Kiwi companies remain in the doldrums, at least
on surveyed paper. Firms have effectively been in a
lugubrious mood since the 2017 general election, with Labour Pains . We are now seeing the
consequences of an extended period of uncertainty, and low
confidence. Firms are reluctant to invest, cautious in their
hiring, and struggling to pass on rising costs to customers.
The ratcheting up of the minimum wage, and the pass-through
to higher paid workers, is one such cost. Consequently,
profitability is taking a hit. And the outlook concerns
many. Offshore, the global outlook has deteriorated. The IMF
has revised down its growth forecasts. The US and China
continue to wage a trade war, with no resolution in sight.

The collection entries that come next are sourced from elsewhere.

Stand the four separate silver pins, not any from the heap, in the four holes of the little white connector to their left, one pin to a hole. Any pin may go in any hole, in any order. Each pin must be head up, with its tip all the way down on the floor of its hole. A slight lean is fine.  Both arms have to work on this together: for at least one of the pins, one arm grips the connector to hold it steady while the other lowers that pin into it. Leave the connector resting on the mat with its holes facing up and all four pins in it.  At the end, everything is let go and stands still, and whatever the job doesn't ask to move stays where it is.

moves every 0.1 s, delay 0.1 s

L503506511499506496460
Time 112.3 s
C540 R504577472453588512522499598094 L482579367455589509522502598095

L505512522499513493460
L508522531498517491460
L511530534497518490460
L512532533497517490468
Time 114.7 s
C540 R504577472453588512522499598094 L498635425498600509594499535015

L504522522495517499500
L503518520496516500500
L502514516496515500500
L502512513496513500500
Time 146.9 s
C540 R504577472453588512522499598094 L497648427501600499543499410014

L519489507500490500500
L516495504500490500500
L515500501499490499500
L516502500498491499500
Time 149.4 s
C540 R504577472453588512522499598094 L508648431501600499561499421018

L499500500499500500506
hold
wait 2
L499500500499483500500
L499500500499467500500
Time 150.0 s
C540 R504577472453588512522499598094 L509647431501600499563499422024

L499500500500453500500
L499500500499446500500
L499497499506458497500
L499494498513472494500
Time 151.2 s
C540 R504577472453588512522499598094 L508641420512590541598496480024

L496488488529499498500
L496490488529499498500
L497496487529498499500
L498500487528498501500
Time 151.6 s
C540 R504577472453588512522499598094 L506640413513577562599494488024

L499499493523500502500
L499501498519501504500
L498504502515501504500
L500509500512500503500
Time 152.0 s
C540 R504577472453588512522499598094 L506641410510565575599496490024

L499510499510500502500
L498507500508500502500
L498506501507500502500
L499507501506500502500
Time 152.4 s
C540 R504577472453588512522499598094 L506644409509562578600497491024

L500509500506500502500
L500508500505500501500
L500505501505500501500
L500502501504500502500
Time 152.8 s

Brexit drags on with deadline slippage ongoing. The
failure to generate persistent nominal growth has uneased
policymakers into easing.
Central banks around
the word are responding. Here in NZ, the RBNZ cut the OCR to
a new all-time low of 1.50% in May. And we don’t think the
Bank will stop there. We expect the RBNZ to deliver another
cut in August to 1.25%. And we still believe there’s a 40%
chance the RBNZ is forced to keep going to 0.75% (see our
markets report Blood, Sugar, Brex-Magik: markets high on
risk ). The policy action is likely to support growth,
we hope. Lower interest rates, and no CGT, will support the
Kiwi housing market. But we are not convinced it’s enough
to stimulate investment, yet. Confidence is key, and
confidence is lacking.
We have lowered our
growth forecasts for the Kiwi economy. We now see growth
peaking around 3.4%yoy in 2021. In our last forecast update
in November, (see Hood the hawks: the outlook is strong but
uncertain. The RBNZ have released the doves ), we had a
healthier forecast peak of 3.8%yoy in early 2020. Our
forecast growth is now lower, for longer. To get growth back
above 3%, help is needed. Much of our forecast growth comes
from government (fiscal) initiatives. But more fiscal
investment is needed in the outer years, beyond 2020/21.
NZ’s elevated terms-of-trade should cushion the export
sector for the time being. But slower global growth may
lower our export prices in time.
Monetary policy
is (again) called upon to support growth.